Gwendolyn noticed Monty’s plain gray Brooks Brothers suit. “Why aren’t you wearing your uniform? Monty! Have you left the service?”

He patted her hand reassuringly. “I’m a navy man, through and through. They’ve got me till I curl up my toes.”

“What’s with the civvies?”

“I’ve been transferred to LA to be a landlubber, if you can believe that.”

A single tear oozed out of the corner of Gwendolyn’s eye. “You’ll be living here? In LA? Full time?”

Monty laughed. She’d forgotten how deep his laughter was—like a roll of thunder. “It’s a five-year appointment.”

“Oh, Monty!” Gwendolyn wished she could leap up and squeeze every last molecule of salty air from her brother’s lungs.

Kathryn dropped her handbag and gloves on Gwendolyn’s tray table. “You’re not going to believe this!” She pointed to Monty, who straightened to his full six foot four. “Your brother is the new liaison officer between the navy and the studios.”

Monty bowed stiffly. “I wanted to tell you in person but when I socked DiMaggio, studio security appeared like Aladdin’s genie and hustled me out.”

“But Mo-Mo,” Gwendolyn said, “how did this happen? I mean, why you?”

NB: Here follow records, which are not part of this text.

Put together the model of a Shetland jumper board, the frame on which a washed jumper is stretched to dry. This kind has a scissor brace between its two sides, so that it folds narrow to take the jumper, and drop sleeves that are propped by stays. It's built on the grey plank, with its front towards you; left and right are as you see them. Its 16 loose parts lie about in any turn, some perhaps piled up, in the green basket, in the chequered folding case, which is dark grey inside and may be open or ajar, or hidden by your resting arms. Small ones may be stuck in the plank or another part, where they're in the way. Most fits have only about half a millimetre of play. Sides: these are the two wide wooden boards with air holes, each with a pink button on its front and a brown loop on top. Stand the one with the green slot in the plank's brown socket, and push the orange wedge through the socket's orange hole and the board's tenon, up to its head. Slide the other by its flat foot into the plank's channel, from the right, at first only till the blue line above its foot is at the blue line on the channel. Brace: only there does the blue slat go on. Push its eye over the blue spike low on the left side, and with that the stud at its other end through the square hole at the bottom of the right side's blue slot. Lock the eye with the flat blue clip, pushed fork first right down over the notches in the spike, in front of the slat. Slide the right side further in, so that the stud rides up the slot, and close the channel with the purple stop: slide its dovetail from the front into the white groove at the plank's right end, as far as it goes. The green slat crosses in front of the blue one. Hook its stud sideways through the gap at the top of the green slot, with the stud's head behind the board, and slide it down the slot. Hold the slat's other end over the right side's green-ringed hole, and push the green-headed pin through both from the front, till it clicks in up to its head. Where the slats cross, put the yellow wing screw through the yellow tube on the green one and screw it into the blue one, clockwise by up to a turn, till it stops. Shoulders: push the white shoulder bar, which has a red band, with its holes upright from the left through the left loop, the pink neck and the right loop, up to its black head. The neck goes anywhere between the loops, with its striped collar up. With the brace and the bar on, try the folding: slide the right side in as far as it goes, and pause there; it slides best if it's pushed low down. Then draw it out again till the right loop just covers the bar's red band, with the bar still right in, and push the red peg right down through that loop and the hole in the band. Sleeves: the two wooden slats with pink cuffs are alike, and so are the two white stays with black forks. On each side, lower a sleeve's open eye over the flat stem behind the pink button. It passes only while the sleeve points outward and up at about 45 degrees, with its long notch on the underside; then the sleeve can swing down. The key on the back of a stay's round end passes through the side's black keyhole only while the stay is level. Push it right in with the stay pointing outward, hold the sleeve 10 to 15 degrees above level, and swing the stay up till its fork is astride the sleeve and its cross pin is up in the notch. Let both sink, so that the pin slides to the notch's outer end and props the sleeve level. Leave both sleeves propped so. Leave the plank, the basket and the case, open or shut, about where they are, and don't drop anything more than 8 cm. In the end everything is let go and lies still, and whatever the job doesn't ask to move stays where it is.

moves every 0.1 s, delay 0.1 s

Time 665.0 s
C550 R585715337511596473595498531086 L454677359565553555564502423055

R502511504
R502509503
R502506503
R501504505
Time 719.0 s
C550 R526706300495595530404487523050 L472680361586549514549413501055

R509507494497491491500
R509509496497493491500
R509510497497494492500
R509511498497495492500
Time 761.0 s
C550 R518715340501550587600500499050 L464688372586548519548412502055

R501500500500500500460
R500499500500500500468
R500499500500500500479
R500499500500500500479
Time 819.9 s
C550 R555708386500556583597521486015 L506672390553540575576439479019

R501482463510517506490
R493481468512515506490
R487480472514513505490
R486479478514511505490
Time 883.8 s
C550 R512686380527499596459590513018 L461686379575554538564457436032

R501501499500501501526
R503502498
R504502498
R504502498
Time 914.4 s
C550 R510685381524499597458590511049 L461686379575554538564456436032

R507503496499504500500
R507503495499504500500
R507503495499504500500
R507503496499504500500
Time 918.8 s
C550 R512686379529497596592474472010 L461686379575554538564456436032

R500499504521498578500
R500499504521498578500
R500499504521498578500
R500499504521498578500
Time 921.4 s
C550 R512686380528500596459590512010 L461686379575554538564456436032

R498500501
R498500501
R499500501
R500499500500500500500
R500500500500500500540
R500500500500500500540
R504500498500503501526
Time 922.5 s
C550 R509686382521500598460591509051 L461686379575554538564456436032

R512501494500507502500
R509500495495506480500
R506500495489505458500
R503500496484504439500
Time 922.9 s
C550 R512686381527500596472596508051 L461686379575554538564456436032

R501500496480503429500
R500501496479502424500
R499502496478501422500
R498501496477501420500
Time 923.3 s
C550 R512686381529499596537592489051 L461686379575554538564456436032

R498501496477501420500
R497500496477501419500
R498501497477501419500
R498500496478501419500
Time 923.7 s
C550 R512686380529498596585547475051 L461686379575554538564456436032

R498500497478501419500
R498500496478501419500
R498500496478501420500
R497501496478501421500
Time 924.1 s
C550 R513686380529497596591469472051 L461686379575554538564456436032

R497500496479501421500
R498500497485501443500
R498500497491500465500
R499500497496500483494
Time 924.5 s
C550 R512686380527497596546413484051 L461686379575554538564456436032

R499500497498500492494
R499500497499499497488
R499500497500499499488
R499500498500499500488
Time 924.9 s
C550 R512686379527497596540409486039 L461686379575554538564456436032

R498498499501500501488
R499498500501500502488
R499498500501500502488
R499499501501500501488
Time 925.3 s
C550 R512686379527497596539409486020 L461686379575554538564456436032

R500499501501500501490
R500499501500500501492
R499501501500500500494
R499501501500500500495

“About a year ago, I was on overnight radar duty with our newest recruit. To keep each other awake, we took turns talking. I told him about my experiences during the war when I was serving under Admiral Halsey, and during Typhoon Connie, and the surrender of Japan in Tokyo Bay on the USS Missouri. When I finished, this guy says I should write it down, like in a memoir, because his brother-in-law is one of those literary agents. I told him I’m not the writing type. He says to me, ‘You got some better way to fill in these long navy voyages?’”

Gwendolyn peered into Monty’s earnest face. “You’ve written a memoir?”

“Yeah! He sent it to his in-law, who loved it. A while after that, I get a letter saying he’s sold it to Simon and Schuster.”

“What?!” All this news coming at once made Gwendolyn’s head spin. It might also have been the dose of painkillers the nurse had just fed her. “When does it come out?”

“It takes forever so who the heck knows? But about a month ago, I got hauled in front of the head of navy public relations who tells me recruitment is on the decrease since the war in Korea ain’t going so good. They need to improve P.R. and figure my memoir might be it. Before you can say ‘kamikaze,’ I’m the new navy liaison officer!”

The fresh fog of painkillers drifted through Gwendolyn. She felt like she was lying on a bed of cotton candy nestled in a drifting cloud. “I’m so proud of you.”

“My office is in the Taft Building. D’you know where that is?”

“Corner of Hollywood and Vine,” Kathryn said. “The Academy of Motion Picture Arts and Sciences have their offices there.”

“Is it near the Garden of Allah?” Monty asked.

“Easy drive down Sunset. You thinking of moving in?”

“Got room on your sofa till they get a vacancy?”

“Better yet,” Kathryn said, “Marcus’s place is empty. God knows when he’ll be back, so why don’t you just move in there? I’m sure he won’t mind, especially if you take over the rent.”

Beyond the capability of producing sound now, Gwendolyn managed to nod her head before slipping into a dreamy netherworld of cashmere, eiderdown, and angels.